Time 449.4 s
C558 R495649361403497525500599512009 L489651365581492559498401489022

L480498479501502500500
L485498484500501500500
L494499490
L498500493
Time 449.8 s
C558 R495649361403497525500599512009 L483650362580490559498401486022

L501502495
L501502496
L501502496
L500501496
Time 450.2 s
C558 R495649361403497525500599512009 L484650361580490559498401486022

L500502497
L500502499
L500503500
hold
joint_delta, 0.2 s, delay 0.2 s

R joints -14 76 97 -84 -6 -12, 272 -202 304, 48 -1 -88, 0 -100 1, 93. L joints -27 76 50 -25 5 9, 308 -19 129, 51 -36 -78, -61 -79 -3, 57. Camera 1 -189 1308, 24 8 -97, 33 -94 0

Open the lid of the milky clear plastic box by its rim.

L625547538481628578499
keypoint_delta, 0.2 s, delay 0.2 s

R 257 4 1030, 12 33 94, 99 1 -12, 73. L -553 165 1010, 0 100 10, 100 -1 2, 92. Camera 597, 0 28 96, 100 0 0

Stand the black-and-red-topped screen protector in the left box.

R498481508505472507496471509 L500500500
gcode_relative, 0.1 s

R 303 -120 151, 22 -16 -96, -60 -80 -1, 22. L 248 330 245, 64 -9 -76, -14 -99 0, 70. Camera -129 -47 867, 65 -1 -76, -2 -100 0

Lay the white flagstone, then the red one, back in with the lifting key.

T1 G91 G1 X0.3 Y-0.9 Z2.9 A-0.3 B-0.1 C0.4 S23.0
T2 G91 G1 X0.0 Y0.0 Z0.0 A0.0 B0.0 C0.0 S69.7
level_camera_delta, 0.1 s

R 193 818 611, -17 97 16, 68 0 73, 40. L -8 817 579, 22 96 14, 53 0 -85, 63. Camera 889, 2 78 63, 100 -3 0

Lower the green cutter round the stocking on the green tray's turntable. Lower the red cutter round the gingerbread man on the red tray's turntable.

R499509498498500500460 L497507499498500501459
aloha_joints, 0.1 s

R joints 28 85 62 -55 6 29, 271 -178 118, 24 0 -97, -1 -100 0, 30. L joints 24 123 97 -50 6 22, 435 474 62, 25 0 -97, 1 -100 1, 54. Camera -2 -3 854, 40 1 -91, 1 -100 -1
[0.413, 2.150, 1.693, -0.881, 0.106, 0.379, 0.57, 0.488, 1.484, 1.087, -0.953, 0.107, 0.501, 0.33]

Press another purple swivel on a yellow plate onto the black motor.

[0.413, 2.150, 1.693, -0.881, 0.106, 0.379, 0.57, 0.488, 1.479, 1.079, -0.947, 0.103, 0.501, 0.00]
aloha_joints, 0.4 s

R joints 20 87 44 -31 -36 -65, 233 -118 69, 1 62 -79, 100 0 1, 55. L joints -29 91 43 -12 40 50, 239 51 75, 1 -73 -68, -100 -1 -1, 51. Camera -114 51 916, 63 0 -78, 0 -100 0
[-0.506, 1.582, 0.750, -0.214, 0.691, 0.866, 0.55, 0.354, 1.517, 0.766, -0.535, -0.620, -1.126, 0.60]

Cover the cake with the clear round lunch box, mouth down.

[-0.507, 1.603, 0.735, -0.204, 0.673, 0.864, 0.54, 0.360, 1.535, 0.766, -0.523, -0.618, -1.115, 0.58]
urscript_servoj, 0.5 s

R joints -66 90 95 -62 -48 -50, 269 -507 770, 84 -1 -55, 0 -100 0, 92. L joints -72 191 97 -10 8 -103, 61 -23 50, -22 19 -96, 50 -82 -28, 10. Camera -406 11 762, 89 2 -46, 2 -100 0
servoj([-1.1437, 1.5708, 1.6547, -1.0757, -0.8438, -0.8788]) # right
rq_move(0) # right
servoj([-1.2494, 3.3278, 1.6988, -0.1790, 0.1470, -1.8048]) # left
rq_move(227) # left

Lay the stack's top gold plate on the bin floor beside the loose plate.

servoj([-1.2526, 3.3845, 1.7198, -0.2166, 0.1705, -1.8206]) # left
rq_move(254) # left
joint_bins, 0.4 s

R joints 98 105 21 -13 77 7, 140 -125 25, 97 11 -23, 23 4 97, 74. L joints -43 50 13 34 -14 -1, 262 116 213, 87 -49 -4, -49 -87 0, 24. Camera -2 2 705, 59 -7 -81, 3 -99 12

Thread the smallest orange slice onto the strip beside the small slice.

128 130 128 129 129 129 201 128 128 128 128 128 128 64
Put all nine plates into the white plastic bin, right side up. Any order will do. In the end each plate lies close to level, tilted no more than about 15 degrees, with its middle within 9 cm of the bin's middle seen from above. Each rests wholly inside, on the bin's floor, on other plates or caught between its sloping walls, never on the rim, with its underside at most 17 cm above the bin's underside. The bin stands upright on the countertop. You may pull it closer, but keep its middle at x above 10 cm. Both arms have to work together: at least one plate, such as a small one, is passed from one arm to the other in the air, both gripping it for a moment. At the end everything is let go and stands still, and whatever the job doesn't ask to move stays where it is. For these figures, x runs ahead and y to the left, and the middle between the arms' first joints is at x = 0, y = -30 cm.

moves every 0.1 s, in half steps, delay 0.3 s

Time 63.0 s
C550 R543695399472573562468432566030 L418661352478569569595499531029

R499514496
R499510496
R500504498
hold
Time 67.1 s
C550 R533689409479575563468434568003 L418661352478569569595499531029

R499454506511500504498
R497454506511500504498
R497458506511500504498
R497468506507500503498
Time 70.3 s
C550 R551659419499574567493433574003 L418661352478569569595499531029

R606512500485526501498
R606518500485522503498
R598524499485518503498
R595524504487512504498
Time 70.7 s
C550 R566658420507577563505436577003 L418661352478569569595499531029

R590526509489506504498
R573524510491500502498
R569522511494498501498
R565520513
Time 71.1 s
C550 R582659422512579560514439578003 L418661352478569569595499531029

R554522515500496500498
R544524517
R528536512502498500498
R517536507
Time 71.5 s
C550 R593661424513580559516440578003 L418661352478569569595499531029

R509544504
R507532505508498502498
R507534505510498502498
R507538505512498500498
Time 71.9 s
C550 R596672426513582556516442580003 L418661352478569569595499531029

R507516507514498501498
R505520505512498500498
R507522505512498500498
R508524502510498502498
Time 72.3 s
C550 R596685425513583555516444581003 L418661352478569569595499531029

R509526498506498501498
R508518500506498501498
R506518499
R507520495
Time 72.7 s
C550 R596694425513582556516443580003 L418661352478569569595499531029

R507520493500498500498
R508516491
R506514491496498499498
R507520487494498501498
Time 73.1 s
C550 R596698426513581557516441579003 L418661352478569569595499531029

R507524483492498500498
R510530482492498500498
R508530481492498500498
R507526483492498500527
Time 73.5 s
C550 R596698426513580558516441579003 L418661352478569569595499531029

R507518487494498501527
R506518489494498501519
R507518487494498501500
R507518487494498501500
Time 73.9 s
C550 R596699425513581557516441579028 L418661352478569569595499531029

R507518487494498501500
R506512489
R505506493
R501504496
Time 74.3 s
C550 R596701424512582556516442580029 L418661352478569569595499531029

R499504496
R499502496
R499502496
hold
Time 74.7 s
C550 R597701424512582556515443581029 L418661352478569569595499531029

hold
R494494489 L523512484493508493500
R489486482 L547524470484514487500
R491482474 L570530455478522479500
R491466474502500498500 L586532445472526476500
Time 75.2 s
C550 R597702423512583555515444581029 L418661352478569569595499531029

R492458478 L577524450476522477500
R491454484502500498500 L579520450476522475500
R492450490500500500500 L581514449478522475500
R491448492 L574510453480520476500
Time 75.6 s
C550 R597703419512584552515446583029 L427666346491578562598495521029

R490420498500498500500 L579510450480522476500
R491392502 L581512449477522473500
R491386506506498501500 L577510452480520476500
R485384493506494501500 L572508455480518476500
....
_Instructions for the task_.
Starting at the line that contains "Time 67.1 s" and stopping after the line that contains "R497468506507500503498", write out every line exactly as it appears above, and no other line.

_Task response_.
Time 67.1 s
C550 R533689409479575563468434568003 L418661352478569569595499531029

R499454506511500504498
R497454506511500504498
R497458506511500504498
R497468506507500503498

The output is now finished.